One might have turned a giant loose in such a prison and scoffed at his attempts to escape. No human force could either cut that steel or bend it, and unless one of these things were done, the only possible means of entering or leaving that cell was through the door with its ponderous lock which only one key could turn.
Yet Sheriff Claney was not satisfied with surety. He added something more. He had locked the ankles of Jess Dreer to a hundred-and-fifty-pound iron ball and his hands were shackled before him with the most approved manacles. And in this wise Dreer sat on his cot smoking a cigarette of his own making. It was an odd thing to see him raise both ironed hands and laboriously place that little cigarette between his lips and remove it again.
“So,” said the sheriff, “here you are, Jess!”
Jess Dreer started; then his long, lean face wrinkled into a kindly smile.
“Why, Caswell, I'm glad to see you again. Wait till I work my way over to the bars, and we'll shake hands.”
“Never mind, Jess. I'll come inside.”
“No, you won't,” put in one of the guards.
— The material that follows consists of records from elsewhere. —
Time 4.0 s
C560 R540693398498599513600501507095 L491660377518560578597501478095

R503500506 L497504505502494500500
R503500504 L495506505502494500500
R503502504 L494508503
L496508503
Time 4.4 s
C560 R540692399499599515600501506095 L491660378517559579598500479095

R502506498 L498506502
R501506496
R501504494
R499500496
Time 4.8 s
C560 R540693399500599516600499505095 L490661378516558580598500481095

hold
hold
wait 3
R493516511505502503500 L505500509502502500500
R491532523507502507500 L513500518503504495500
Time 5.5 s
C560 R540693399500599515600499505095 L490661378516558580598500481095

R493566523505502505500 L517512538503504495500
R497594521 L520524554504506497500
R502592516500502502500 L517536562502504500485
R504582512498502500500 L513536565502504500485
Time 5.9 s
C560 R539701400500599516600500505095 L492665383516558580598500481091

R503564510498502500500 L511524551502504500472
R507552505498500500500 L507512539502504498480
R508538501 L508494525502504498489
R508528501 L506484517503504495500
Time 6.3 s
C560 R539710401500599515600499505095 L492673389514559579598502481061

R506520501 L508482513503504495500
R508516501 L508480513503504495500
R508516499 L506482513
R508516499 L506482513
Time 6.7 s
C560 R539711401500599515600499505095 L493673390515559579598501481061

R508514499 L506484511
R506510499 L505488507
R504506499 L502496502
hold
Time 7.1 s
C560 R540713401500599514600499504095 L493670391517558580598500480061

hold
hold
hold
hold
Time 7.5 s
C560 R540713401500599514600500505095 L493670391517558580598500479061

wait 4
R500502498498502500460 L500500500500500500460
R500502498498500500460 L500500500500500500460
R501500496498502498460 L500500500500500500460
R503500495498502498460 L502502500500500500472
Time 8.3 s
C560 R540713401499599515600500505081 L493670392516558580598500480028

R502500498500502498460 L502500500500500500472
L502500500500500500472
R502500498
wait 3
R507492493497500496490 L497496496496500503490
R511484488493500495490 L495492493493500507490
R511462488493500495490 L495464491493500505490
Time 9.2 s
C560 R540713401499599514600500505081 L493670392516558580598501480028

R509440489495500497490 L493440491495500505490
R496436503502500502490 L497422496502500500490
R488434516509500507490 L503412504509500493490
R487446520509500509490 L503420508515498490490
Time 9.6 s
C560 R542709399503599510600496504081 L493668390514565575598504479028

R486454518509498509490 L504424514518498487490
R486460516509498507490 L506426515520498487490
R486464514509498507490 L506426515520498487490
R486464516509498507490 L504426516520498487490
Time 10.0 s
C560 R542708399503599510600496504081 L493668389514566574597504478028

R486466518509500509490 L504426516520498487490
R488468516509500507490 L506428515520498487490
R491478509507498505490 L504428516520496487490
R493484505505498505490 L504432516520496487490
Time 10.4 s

“Look here,” explained the patient sheriff. “I'm Sheriff Caswell. I've followed that man for years. Do you think they's any danger of me helping him to get loose?”
“Pardner,” said the guard, scratching his head, “I dunno but what you're right, but orders is orders, and Claney was downright positive about what he said. Nobody is to go into that cell. Nobody, not even to take him grub. It's all got to be passed through the bars.”
Jess Dreer was already standing up. The manacles on his ankles gave him a play of about four inches, and that was the length of his step. Moreover, every time he took a step, the weight of the iron pried at him and often nearly toppled him to the floor. Only the exercise of the greatest leg power enabled him to struggle painfully across the floor. Yet he maintained the greatest good nature. And though the perspiration started on his forehead, he chuckled whenever the tug of the iron ball nearly threw him off his balance.
Sheriff Caswell cursed softly, and the guard, flushing, declared that this was none of his work.
“Claney ain't taking no chances,” he declared. “And the sheriff says that if anybody can get something to Dreer with four of us gents looking on, he's welcome to it.”
At this Sheriff Caswell grinned.
“I'm glad to see Claney has the sporting spirit,” he said. “A little chance is better'n none at all.”